The Harun Farocki Institute was founded in 2015. It is both a platform for research on the practice and work of Harun Farocki and a flexible framework for new artistic, scholarly, and pedagogical projects that investigate the past, present, and future of visual culture. “With such an institution we can also organize an association of working people, not gathered from an abstract understanding, but from the contact points of work.” (Harun Farocki, 1976)

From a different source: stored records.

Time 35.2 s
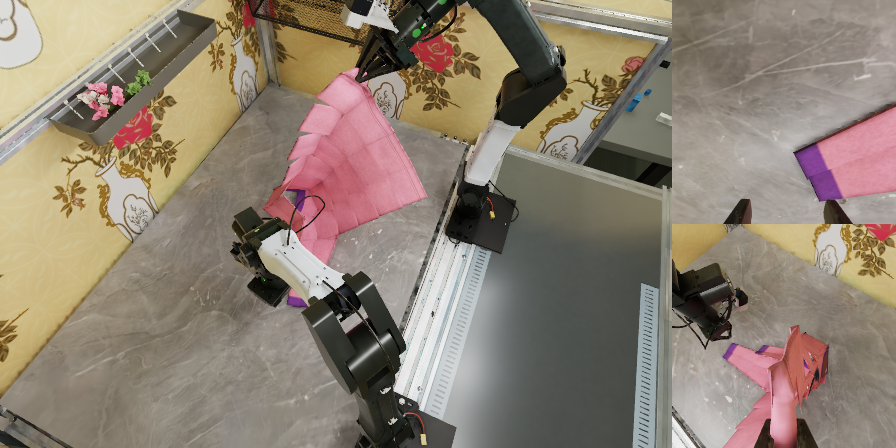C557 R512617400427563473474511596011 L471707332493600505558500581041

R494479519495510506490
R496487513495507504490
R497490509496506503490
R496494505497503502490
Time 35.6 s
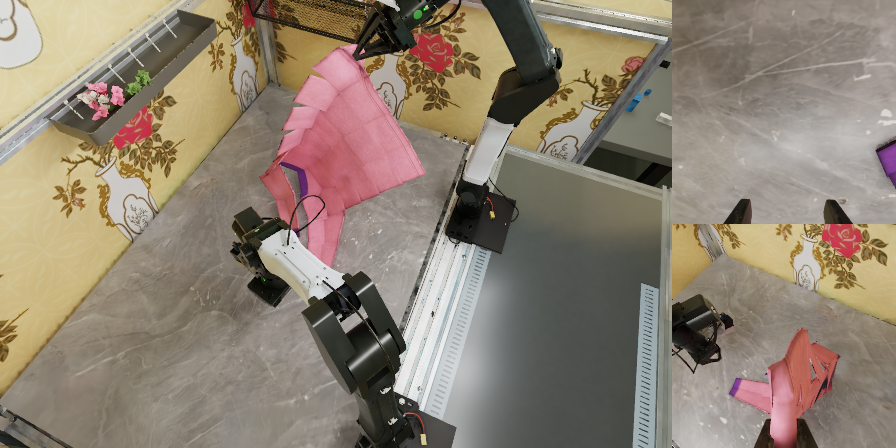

Seating is limited for this session.
The Centre Georges Pompidou exhibition Passages de l’image, curated by Christine van Assche, Raymond Bellour, and Catherine David in 1990, marks a key turning point in both the exhibition of moving images in a gallery setting and the reconfiguration of the relationship between art and cinema that has taken place in the last 25 years. Comprised of a gallery exhibition, an extensive film programme, and a viewing room for “synthetic images,” Passages de l’image defied traditional museological practice to stage an investigation of the intermedial “passages” across cinema, photography, video, and digital images. In so doing, it delineated a field of inquiry that would be taken up internationally throughout the 1990s and which remains pressing in our contemporary moment. This conversation between Raymond Bellour, Christine van Assche, and artist David Claerbout, chaired by Erika Balsom, will revisit Passages de l’image in light of the present in an attempt to chart the legacy of this landmark exhibition. The panellists will together consider how its central questions – such as the relationship between stillness and movement, the changing character of analogy in an increasingly digital culture, and the place of cinema in the museum – continue to resonate with us today.